Researchers propose that an upright body design in early primates helped them reach leafy foliage more efficiently than fruit, a conclusion echoed by studies from the University of Michigan.
For generations, many anthropologists believed that ancient apes and early human ancestors developed a mostly vertical posture to access fruit. The common picture showed fruits growing away from the trunk on thin branches, prompting a lean and an outstretched arm to grab the prey. This view highlighted great apes like chimpanzees, which can stand and operate on thicker branches, as key examples of a vertical shift in locomotion and feeding behavior.
Laura McLatchy and her team explored the idea further by examining Morotopithecus, an early ape dating to about 21 million years ago. Their work suggests that this species may have evolved leaf-based feeding as a diet strategy. The researchers analyzed fossilized remains from the Morotopithecus site, alongside the surrounding layer which preserved ancient soil and plant traces as well as other mammal remains.
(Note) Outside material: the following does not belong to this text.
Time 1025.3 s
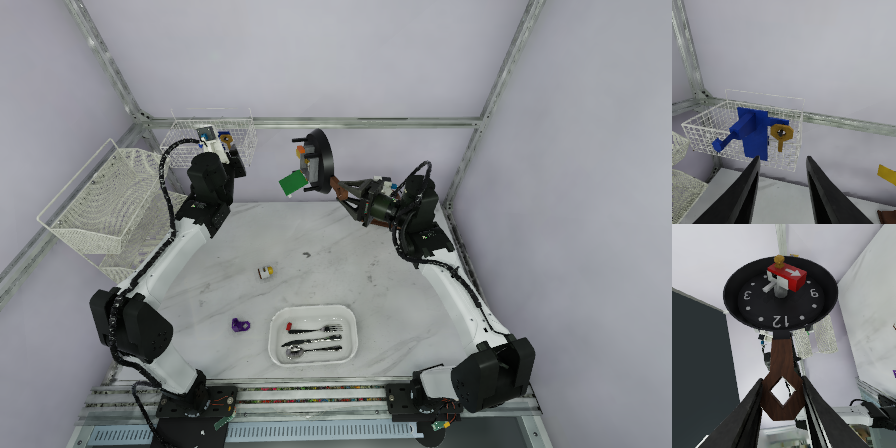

That combination allowed scientists to reconstruct an ecological picture of the time, showing how Morotopithecus lived within a landscape that featured open forests, frequent clearings, and dense shrubbery.
Evidence of environmental stress in the plants of that era reveals cycles of rain and drought, a pattern scientists call water stress. These conditions would have forced monkeys to rely on resources beyond fruit for portions of the year, underscoring the likelihood that leaf and foliage intake played a central role in survival during lean periods. Taken together, the findings portray Morotopithecus as inhabiting an open forest with abundant light gaps, where leafy meals could supplement sporadic fruit availability.
Early dental anatomy provides another clue about feeding habits. The molars of these primates were rugged and uneven, with pronounced cusps and valleys well-suited to tearing fibrous leaves rather than mashing soft fruit. This dental design points to a leaf-based diet rather than a fruit-heavy one, signaling a shift in dietary strategy among these ancient creatures.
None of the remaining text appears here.